Safe has historically been the most popular MultiSig. Smart contract wallets need to be trusted and Safe’s long history of safety and security makes it the best option. There is some risk to using an early smart contract wallet given that some have been hacked in the past (*cough cough* Parity MultiSig hack). New smart contract wallets will need to prove themselves over a long time period before they can reach wide adoption.

Argent and Authereum were two of the earliest attempts to bring smart contract wallets mainstream but both teams have since pivoted because the deployment costs on Ethereum mainnet were (and still are) prohibitive for everyday users. Argent pivoted to focusing their wallet on Layer 2s, specifically Starknet and zkSync, while the Authereum team is now behind the Hop bridge.

Recently wallets like Waymont and Sequence have created much cleaner user-experiences around MultiSigs. The former is targeted at high net worth individuals and the latter is targeted for everydays users.
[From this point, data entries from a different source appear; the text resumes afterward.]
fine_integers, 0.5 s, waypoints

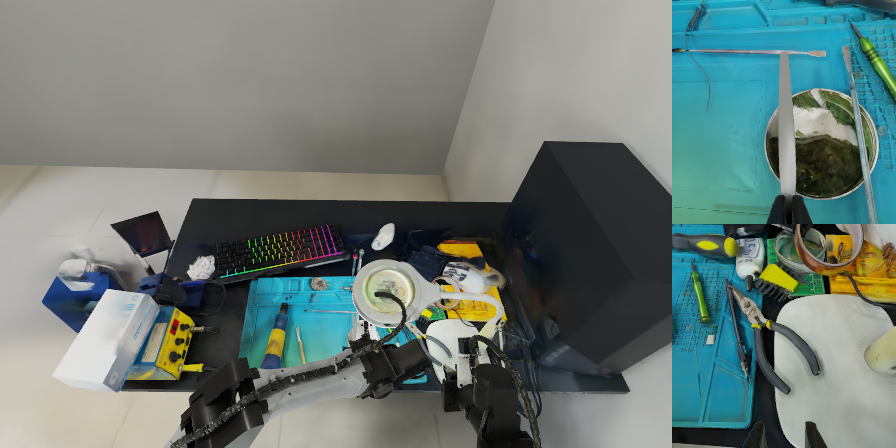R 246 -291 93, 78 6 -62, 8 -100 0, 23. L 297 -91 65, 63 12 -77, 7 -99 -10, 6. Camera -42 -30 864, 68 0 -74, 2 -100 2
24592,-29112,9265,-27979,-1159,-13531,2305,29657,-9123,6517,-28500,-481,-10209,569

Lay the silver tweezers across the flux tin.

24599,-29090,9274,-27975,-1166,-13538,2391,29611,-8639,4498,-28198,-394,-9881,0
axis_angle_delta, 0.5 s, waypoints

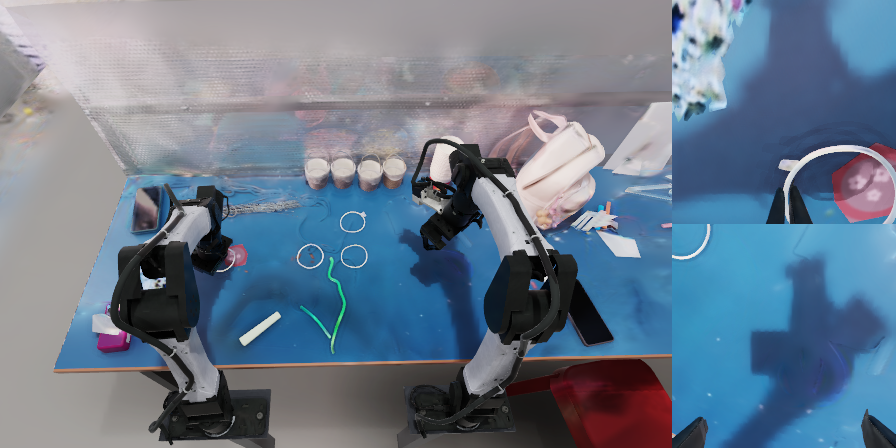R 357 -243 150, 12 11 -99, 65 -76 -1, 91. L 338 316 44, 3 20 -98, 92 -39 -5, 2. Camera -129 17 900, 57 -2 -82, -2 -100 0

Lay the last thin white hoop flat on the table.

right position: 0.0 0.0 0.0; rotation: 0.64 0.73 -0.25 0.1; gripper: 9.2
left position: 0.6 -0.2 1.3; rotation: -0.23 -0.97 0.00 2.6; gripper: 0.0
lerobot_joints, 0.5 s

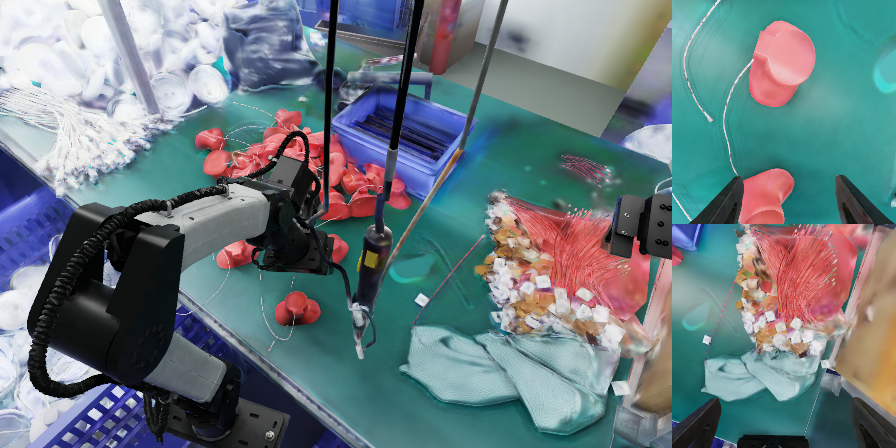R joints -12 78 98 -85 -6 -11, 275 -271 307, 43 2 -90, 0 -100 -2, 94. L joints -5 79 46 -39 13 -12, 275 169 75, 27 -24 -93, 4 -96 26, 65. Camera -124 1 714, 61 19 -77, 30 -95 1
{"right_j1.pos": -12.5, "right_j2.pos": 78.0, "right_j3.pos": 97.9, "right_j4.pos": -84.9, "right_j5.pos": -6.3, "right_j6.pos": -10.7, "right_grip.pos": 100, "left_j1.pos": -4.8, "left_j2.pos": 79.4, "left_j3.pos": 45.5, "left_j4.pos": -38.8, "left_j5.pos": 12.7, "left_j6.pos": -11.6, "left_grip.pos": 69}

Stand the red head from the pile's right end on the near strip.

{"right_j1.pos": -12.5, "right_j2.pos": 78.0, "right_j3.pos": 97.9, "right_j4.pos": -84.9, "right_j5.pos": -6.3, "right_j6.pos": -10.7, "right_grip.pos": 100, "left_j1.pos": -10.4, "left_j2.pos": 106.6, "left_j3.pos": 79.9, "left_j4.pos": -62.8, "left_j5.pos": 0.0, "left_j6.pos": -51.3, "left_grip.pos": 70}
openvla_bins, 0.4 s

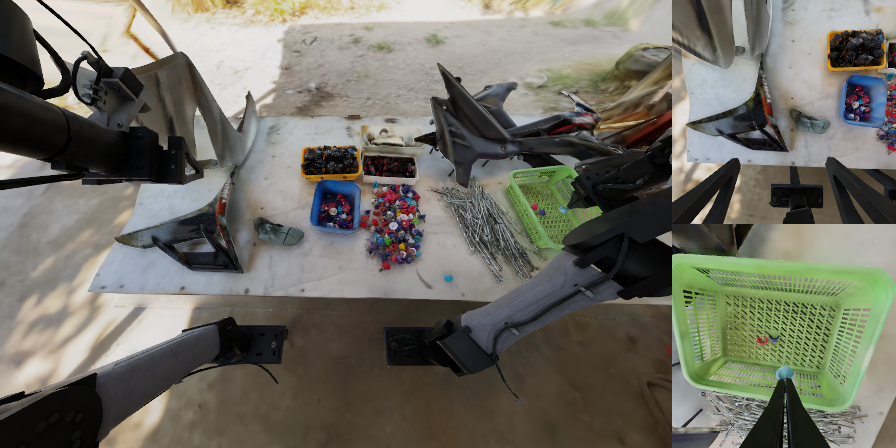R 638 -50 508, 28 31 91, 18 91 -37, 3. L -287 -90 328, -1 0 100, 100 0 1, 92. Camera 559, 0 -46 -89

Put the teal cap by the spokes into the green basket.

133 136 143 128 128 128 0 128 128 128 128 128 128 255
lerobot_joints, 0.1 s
Polymarket also uses smart contract wallets under the hood to offer their users gasless and batched transactions.

EIP4337

An article on smart contract wallets and account abstraction wouldn’t be complete without discussing EIP4337. EIP4337 is a standard for smart contract wallets and a design for a decentralized relayer (“bundler” in EIP4337 jargon) network.

Creating a standard for smart contract wallets is great, but I’ve long been critical of EIP4337 for creating a decentralized bundler network, making the standard more complicated without an immediate benefit to users or developers. With that said, EIP4337 will help Ethereum transition to native AA. If it gains enough adoption, blockchain validators will become bundlers and vice versa.

There are a number of companies building smart contract wallets on top of EIP4337 including Fun, ZeroDev, and Biconomy.

Looking Forward

I expect smart contract wallets to gain significant adoption in the next couple years due to their benefits and eventually become the status quo for wallets when account abstraction is adopted in the protocol. There is an opportunity now for wallets like Metamask, Phantom, Rainbow, etc. to offer users a more secure and seamless experience by being early consumer smart contract wallets for users able to pay for their own onboarding costs.